Han’s literary fiction debut is the epitome of a Book of the Month pick. In fact, when I first read the book’s synopsis I instantly thought of books like Miracle Creek and Little Fires Everywhere. What’s more, it’s blurbed by Bryan Washington, Kevin Wilson and Angie Kim who are all previous Book of the Month authors. It’s quite possible that one of these past authors will write a note for why they love it on the site. More broadly, the novel follows an immigrant family trying to find community and a place of belonging. Additionally, while the books tone and style is literary that is a mystery that give the novel a page turning quality that Book of the Month is always on the look out for.
Memorial by Bryan Washington
Memorial by Bryan WashingtonPublished by Riverhead Books on October 27, 2020
Pages: 320
Goodreads
A funny, sexy, profound dramedy about two young people at a crossroads in their relationship and the limits of love.
Benson and Mike are two young guys who live together in Houston. Mike is a Japanese American chef at a Mexican restaurant and Benson's a Black day care teacher, and they've been together for a few years -- good years -- but now they're not sure why they're still a couple. There's the sex, sure, and the meals Mike cooks for Benson, and, well, they love each other.
But when Mike finds out his estranged father is dying in Osaka just as his acerbic Japanese mother, Mitsuko, arrives in Texas for a visit, Mike picks up and flies across the world to say goodbye. In Japan he undergoes an extraordinary transformation, discovering the truth about his family and his past. Back home, Mitsuko and Benson are stuck living together as unconventional roommates, an absurd domestic situation that ends up meaning more to each of them than they ever could have predicted. Without Mike's immediate pull, Benson begins to push outwards, realizing he might just know what he wants out of life and have the goods to get it.
Both men will change in ways that will either make them stronger together, or fracture everything they've ever known. And just maybe they'll all be okay in the end. Memorial is a funny and profound story about family in all its strange forms, joyful and hard-won vulnerability, becoming who you're supposed to be, and the limits of love.
Bryan Washington is a repeat Book of the Month author, subscribers might remember him for his short story collection: Lot. Memorial has also received rave reviews from previous Book of the Month authors such as Jasmine Guillory. What’s more, the novel follows a gay couples, one a Japanese chef and the other a black day care worker, whose relationship has seen better days. Unexpected events lead to humorous living arrangement, heartwarming moments and major transformations for both men. We also found out that Memorial is the Good Morning America Book Club pick for November making it a highly likely pick for November.
White Ivy by Susie Yang
White Ivy by Susie Yangon November 3, 2020
Pages: 368
Goodreads
A dazzling debut novel about a young woman’s dark obsession with her privileged classmate and the lengths she’ll go to win his love
Ivy Lin is a thief and a liar—but you’d never know it by looking at her. Raised outside of Boston, she is taught how to pilfer items from yard sales and second-hand shops by her immigrant grandmother. Thieving allows Ivy to accumulate the trappings of a suburban teen—and, most importantly, to attract the attention of Gideon Speyer, the golden boy of a wealthy political family. But when Ivy’s mother discovers her trespasses, punishment is swift and Ivy is sent to China, where her dream instantly evaporates.

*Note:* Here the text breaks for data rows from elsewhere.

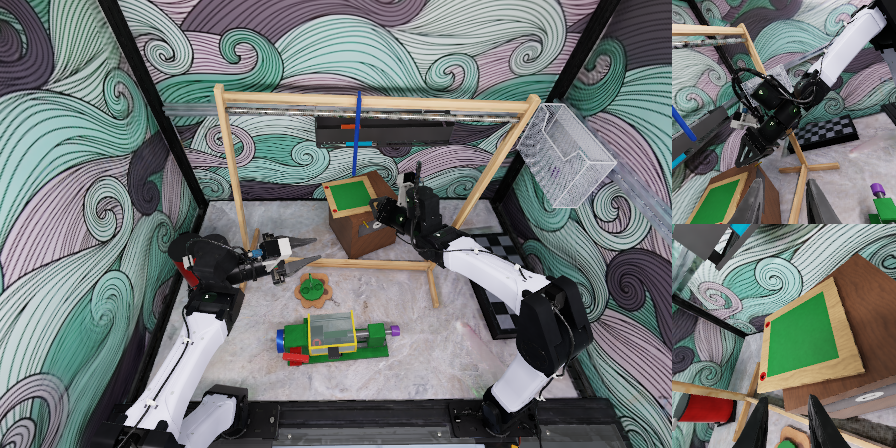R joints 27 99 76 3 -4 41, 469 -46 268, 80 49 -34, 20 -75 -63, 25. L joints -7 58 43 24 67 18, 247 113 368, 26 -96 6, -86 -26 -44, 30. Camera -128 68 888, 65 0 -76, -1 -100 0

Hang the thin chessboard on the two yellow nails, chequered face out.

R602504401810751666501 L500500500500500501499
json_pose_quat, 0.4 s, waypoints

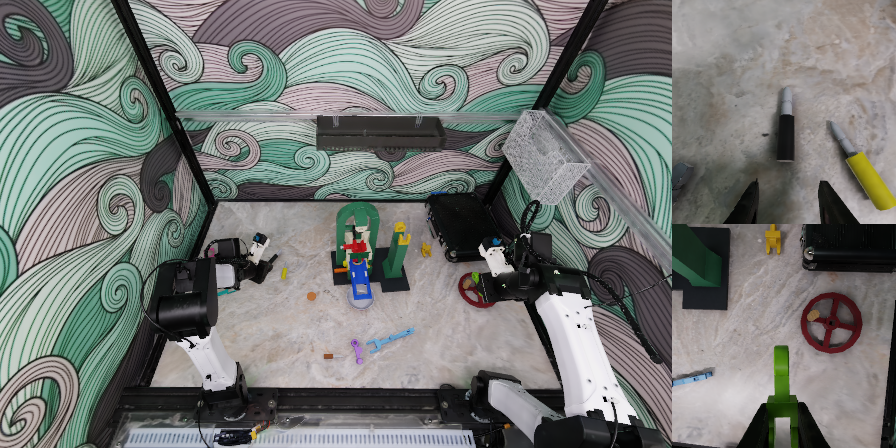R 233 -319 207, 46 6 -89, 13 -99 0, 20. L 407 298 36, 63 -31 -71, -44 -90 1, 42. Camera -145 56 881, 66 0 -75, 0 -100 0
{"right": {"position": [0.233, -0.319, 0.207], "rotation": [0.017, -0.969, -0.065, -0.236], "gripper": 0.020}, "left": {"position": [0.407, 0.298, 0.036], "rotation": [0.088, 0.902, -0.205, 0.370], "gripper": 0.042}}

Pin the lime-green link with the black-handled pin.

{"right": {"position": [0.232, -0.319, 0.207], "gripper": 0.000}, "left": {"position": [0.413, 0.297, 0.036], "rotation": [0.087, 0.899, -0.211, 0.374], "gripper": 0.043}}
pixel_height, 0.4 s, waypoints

Years later, Ivy has grown into a poised yet restless young woman, haunted by her conflicting feelings about her upbringing and her family. Back in Boston, when she bumps into Sylvia Speyer, Gideon’s sister, a reconnection with Gideon seems not only inevitable—it feels like fate.
Slowly, Ivy sinks her claws into Gideon and the entire Speyer clan by attending fancy dinners and weekend getaways to the Cape. But just as Ivy is about to have everything she’s ever wanted, a ghost from her past resurfaces, threatening the nearly perfect life she’s worked so hard to build.

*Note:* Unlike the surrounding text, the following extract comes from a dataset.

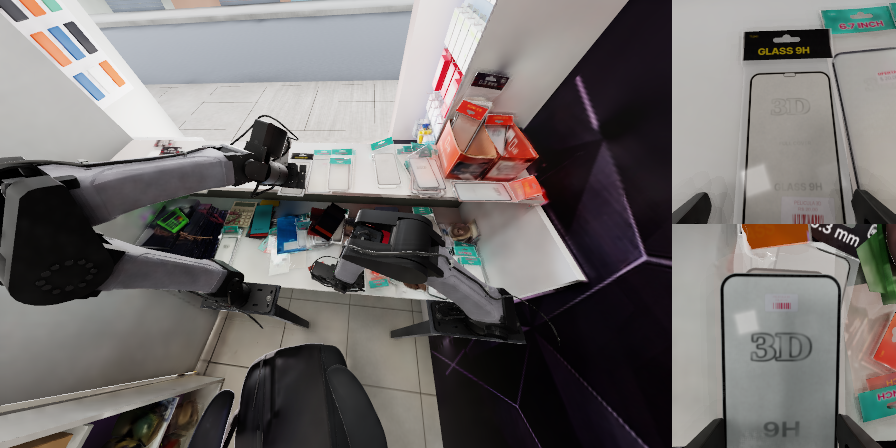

Filled with surprising twists and offering sharp insights into the immigrant experience, White Ivy is both a love triangle and a coming-of-age story, as well as a glimpse into the dark side of a woman who yearns for success at any cost.
White Ivy is an ownvoices novel featuring, one the one hand, a young Chinese American protagonist who struggles to find herself as an adolescent and then gets entangled in the machinations of lives of a rich, wealthy from her past. The story shares themes ubiquitous among Book of the Month picks including issues of class, race, family and identity and it challenges one’s perceptions and stereotypes frequently surrounding these issues. What’s more, it’s blurbed by Kevin Wilson, alongside all those are raving about the book as a must read November release.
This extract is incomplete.